In a competition with sky/starlark, I feel skylark would win here. “Safe subset of python” is what a lot of people presented with this problem want, and skylark gives them almost exactly that.
OTOH, curious to see what advantages Pkl gains from not having the constraints of maintaining familiarity with another language.
Starlark seems to be overwhelmingly bound to Bazel at the moment—searching for it, I had to follow a link from Bazel to the GitHub repo and then from there I got to the implementations and found this:
> The implementations below are not fully compliant to the specification yet. We aim to remove the differences and provide a common test suite.
This does not inspire confidence that I could use this in a project any time soon.
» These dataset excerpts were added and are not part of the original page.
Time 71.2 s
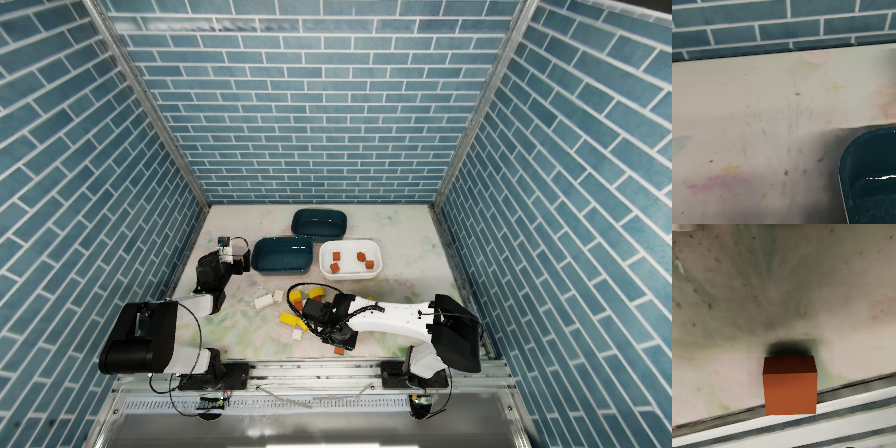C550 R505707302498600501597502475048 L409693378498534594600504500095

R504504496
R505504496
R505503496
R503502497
Meanwhile, from what I can tell Pkl has a single Truffle implementation that currently supports 4 languages, it has a syntax that is more familiar to me as a non-Python dev, it has static typing, and it has a dedicated plugin in most IDEs (whereas Starlark just says to install the Bazel plugin). Maybe Starlark is more appealing to people writing Python or already using Bazel, but for the rest of us there's no contest right now.
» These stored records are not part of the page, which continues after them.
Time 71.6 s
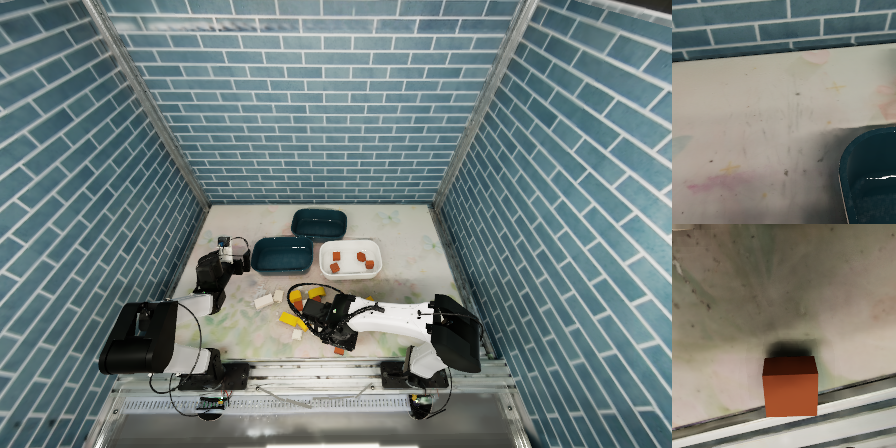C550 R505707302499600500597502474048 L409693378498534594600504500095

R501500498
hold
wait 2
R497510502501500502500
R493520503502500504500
Never used Bazel in my life, so while I can appreciate your passion, I guess I don't share your perspective. Generally the pattern I've seen has been providing a skylark interface to allow folks to define rules or configurations, which are then consumed through by whatever service via starlark-rust or similar implementations.
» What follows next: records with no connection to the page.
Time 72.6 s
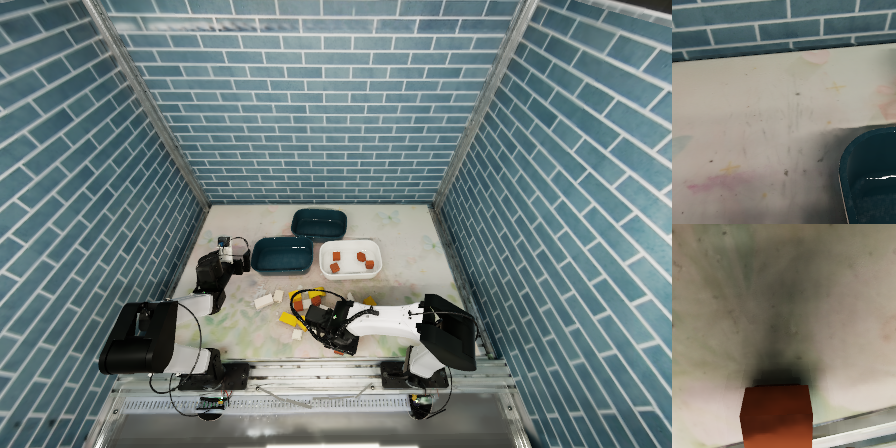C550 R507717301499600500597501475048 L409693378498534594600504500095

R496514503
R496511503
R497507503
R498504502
Step two of installing Copybara is to install Bazel [0], so that doesn't exactly contradict my claim that if you're not already using Bazel you probably won't use Starlark.
> Copybara doesn't have a release process yet, so you need to compile from HEAD.
Looks like there's an Arch Linux build maintained by... somebody, but if you're not on Arch then you're going to be building Copybara with Bazel. That this works for them suggests to me that their community has a significant amount of overlap with the Bazel community, so it's not good evidence of Starlark being used outside of the Bazel world.
Lots of projects developed at Google use Starlark. Copybara is one of them. That's where the connection comes from.
Many other companies are also adopting Starlark for their own needs. For example, Meta has invested a lot in Starlark and published their implementation (https://developers.facebook.com/blog/post/2021/04/08/rust-st...), although they don't use Bazel at all.
Starlark was first created for Bazel. The organic user growth comes from people who have seen and used the language, so often Bazel users. But it doesn't have to be.
Agree - one of the things we've found using Starlark at Kurtosis is even the small jump from Python to Starlark makes people think, "What's this Starlark? I don't want to learn a new language", and we have to show them how not-a-new-language it is. I can't imagine bringing a truly new language like Pkl to folks and having them enjoy it.
I thought the same thing with the Godot game engine's GDScript. Aside from a few class-level implementation details (IIRC, it's been a while) it's essentially Python, syntactically. "Ugh... If I'm going to learn a new scripting language it's not going to be application-specific... Oh NM."
My employer uses a combination of Protocol Buffers (for the config schema definition) and Bazel/Starlark (for concrete instantiations). Configs are validated at build time and runtime using CEL (https://github.com/google/cel-spec).
OTOH, curious to see what advantages Pkl gains from not having the constraints of maintaining familiarity with another language.